Однако у этих людей было совсем иное прошлое, И об этом ясно напоминали замысловатые ржавые железки, установленные на шестах почти возле каждого дома. Старые вещи. Хотелось бы и мне верить в их защитную магию.
На краю деревни возле развалившегося мостика я увидел с десяток крестьян. Почти у всех были пустые корзины или мешки – люди собирались на какой-то промысел. Пока они стояли и
Я присел на камень в некотором отдалении. Мне просто хотелось побыть среди людей, посмотреть на них.
– Эй, Желтоухий! – говорила одна из женщин какому-то своему соплеменнику. – Если моего мужика там прибьет, ты его корзину мне принеси. Хоть немножко там будет, все равно принеси. Гляди, себе не забери, я у людей потом спрошу.
Меня уже не удивляло, что крестьянка заботится о корзине с овощами больше, чем о своем муже. Я и раньше замечал, что люди здесь предпочитают не любить друг друга. Не привыкать. Потому что любое привыкание – это почти гарантированная боль утраты в будущем. Просто защитная реакция – готовить себя к скорой смерти ближнего, помнить о ее неизбежности. И не сближаться больше, чем нужно.
Здесь была война, хотя и без солдат.

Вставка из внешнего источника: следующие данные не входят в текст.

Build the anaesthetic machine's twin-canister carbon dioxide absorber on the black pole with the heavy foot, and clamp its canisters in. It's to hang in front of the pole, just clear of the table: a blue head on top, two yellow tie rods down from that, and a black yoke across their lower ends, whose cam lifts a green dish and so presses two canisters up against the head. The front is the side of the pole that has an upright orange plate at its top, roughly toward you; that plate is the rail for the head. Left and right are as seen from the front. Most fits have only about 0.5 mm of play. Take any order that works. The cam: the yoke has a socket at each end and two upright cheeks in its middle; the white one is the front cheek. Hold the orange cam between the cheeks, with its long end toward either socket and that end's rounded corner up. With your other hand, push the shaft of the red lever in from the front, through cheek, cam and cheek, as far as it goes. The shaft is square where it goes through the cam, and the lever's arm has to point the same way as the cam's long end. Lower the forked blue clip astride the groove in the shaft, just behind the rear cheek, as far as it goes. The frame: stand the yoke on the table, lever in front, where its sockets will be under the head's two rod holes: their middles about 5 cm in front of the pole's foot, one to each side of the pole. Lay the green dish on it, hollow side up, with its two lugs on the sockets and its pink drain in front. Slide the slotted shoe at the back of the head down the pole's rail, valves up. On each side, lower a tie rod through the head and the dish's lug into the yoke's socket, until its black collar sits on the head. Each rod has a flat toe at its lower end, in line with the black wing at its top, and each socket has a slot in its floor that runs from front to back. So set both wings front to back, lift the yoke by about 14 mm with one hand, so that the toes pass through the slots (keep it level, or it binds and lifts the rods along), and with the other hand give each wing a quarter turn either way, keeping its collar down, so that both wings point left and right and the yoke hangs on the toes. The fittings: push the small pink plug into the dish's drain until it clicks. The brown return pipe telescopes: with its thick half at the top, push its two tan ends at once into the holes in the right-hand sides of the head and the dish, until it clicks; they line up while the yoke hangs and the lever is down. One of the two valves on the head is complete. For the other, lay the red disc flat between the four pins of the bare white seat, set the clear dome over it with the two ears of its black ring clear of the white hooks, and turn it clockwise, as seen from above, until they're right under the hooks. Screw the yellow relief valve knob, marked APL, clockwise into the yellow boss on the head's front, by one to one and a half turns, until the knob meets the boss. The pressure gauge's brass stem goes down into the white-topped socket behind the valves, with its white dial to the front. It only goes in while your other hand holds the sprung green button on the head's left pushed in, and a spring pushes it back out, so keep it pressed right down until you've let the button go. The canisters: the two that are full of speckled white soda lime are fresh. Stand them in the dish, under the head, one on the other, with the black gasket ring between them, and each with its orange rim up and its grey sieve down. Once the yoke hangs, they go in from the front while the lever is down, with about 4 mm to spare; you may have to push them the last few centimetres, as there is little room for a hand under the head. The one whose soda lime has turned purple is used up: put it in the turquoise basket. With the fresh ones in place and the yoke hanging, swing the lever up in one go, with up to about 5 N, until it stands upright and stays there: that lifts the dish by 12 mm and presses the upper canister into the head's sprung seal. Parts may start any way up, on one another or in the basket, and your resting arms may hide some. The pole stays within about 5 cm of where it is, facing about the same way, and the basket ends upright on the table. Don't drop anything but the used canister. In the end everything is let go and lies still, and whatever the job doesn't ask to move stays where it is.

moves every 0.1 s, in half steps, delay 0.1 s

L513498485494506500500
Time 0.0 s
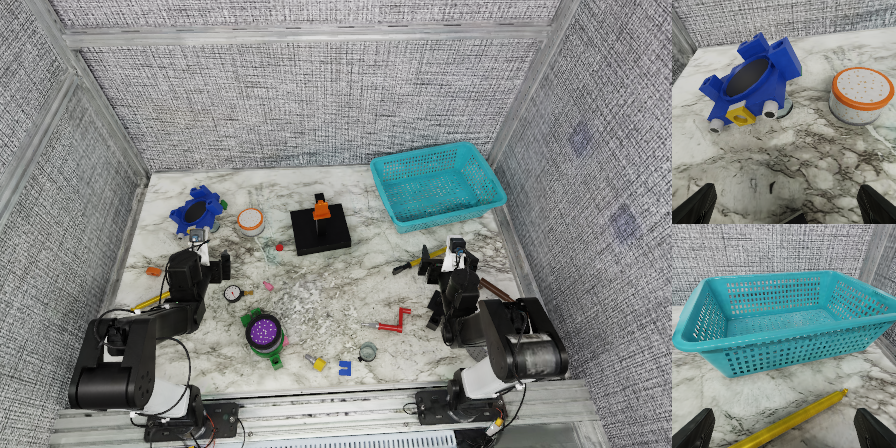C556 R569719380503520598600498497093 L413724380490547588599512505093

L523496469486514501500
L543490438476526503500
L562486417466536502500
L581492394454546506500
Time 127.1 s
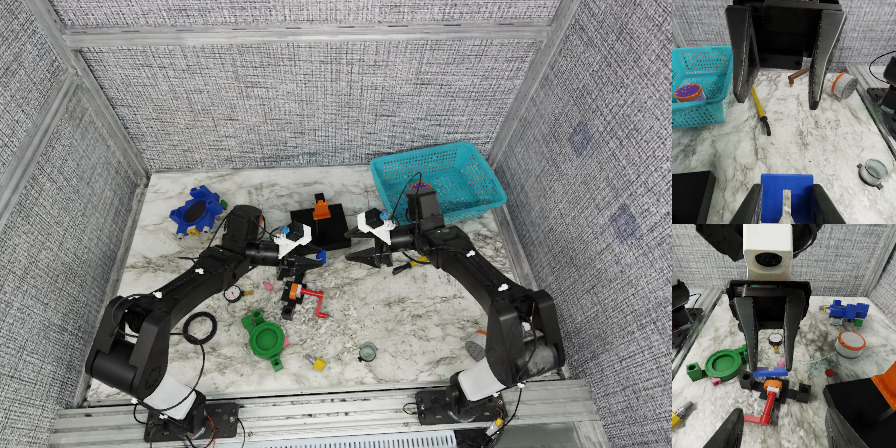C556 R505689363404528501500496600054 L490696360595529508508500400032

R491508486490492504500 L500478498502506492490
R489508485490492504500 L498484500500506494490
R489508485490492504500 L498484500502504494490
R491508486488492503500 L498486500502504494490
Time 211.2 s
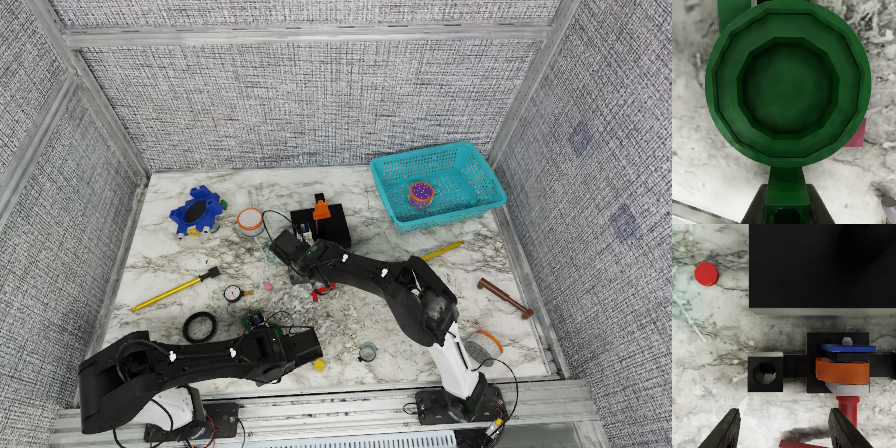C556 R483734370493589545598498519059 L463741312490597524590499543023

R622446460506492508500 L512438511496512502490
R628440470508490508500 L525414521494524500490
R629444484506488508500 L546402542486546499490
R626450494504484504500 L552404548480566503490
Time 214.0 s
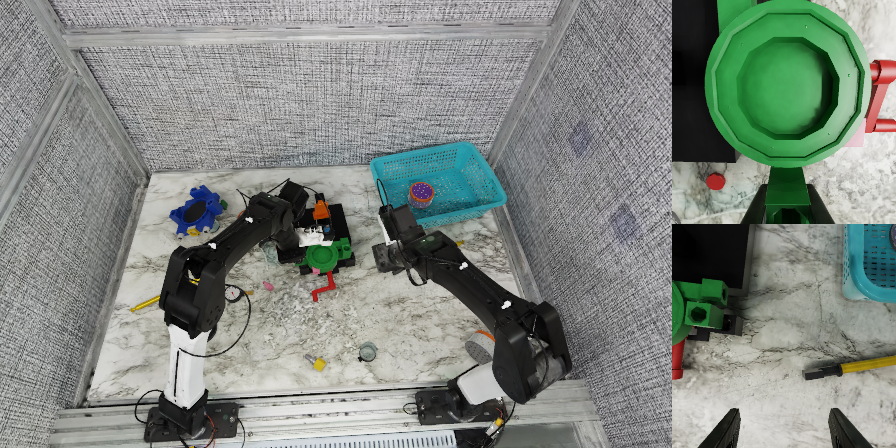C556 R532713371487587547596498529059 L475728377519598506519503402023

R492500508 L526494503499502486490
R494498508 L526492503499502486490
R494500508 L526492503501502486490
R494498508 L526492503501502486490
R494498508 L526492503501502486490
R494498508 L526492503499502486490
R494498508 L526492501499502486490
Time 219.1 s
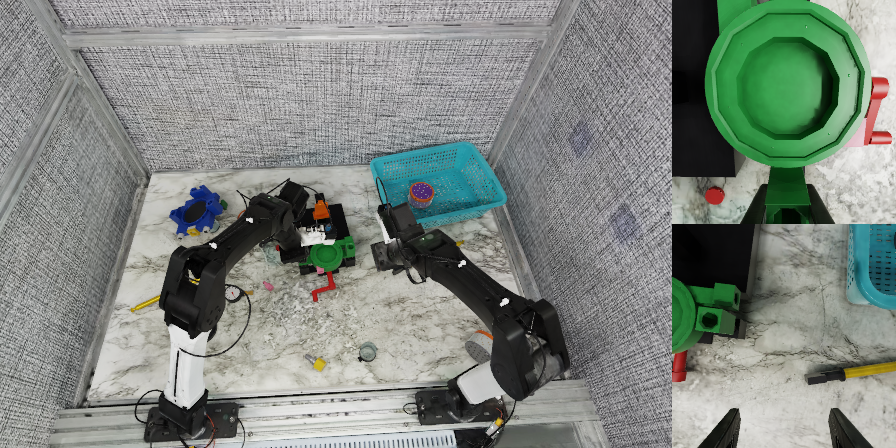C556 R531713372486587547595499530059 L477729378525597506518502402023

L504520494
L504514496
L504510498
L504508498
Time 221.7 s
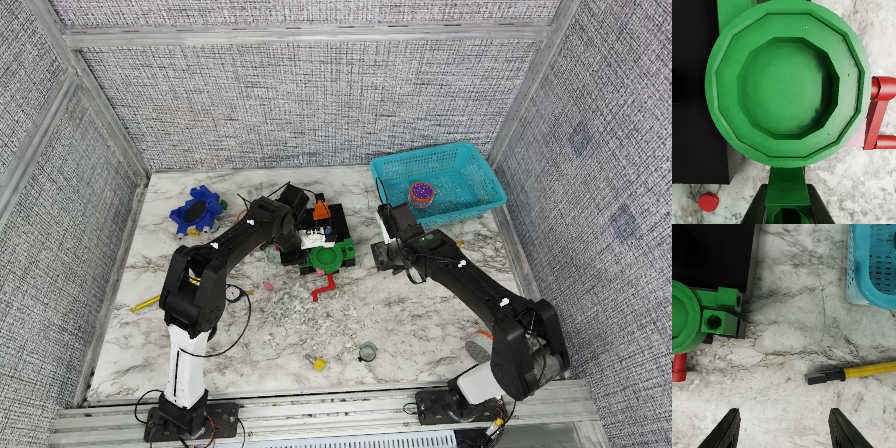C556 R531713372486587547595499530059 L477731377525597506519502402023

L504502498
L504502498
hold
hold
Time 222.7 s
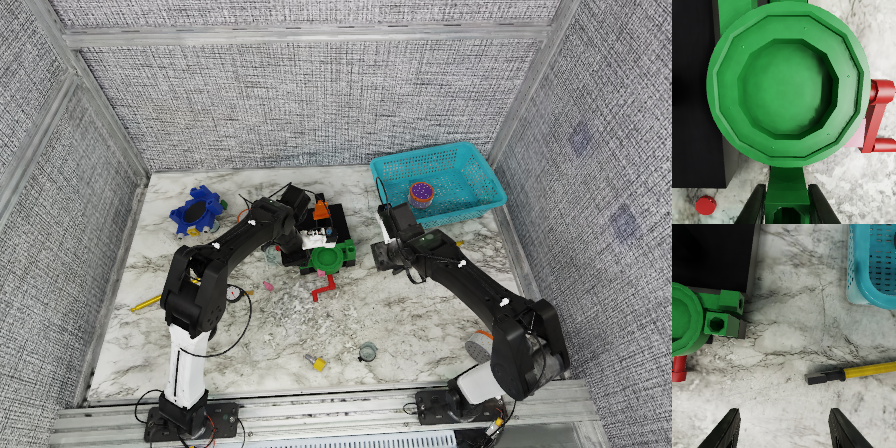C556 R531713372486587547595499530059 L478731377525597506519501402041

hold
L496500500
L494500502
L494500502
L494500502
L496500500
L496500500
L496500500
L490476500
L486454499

Настолько давняя, что внезапная смерть стала частью жизни.
Я знал и другое. В любых безжалостных условиях люди становятся и чище, и ближе. Нет мелочности, нет недомолвок, нет ничего такого, чего нельзя сказать в глаза.
Здесь же люди наглухо захлопнуты, спрятаны друг от друга. Каждый лелеет свой убогий мирок, гордится им, не подпускает никого. Несколько иначе ведут себя вольные погонщики, но на то они и вольные…

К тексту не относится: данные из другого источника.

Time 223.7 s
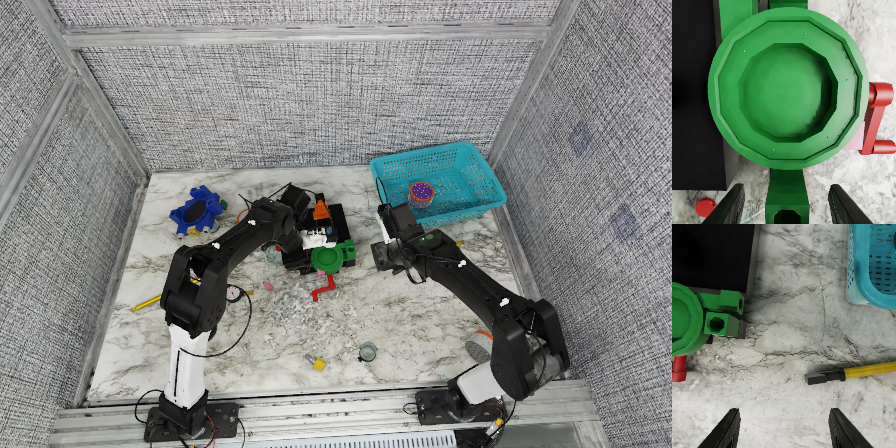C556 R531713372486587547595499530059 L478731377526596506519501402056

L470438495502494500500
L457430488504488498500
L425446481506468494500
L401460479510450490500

Я так углубился в размышления, что не заметил деревенского старосту, присевшего рядом.
– Ты всем доволен, Безымянный? – поинтересовался он, положив рядом свою палку.
– Да, все нормально.
– Больная Нога говорила, что ночью ты поднимался и кричал.

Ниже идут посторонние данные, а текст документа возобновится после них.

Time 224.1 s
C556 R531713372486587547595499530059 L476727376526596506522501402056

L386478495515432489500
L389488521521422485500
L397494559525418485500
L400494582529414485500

– Больная Нога? – я понял, что речь идет о моей кухарке. У нее, кажется, и в самом деле одна нога была перевязана.
– Я хотел узнать, что тебя разозлило ночью?
– Нет, ничего, – успокоил его я. – Мне просто срочно нужна была лампа.
Мне сразу помогли соседи. Он помолчал немного.
– Всем ли довольна твоя женщина? Она все еще спит?
– За нее не беспокойся. Моя женщина – моя забота.
Он кивнул, снова замолчал. Я оказался неразговорчивым собеседником, поэтому он через некоторое время поднялся и пошел прочь. Напоследок предложил почаще обращаться за помощью. Блеск монет-клинков дисциплинировал его.
За два следующих дня никаких перемен не произошло. Надежда лежала целыми днями напролет с закрытыми глазами и просыпалась, чтобы сделать несколько глотков из флакона. Я был настолько удручен этим, что злился из-за мелочей – ругался на мальчишек и зевак, слонявшихся возле дома, и даже накинулся на старосту, когда заметил, что еда моя стала подозрительно скудной.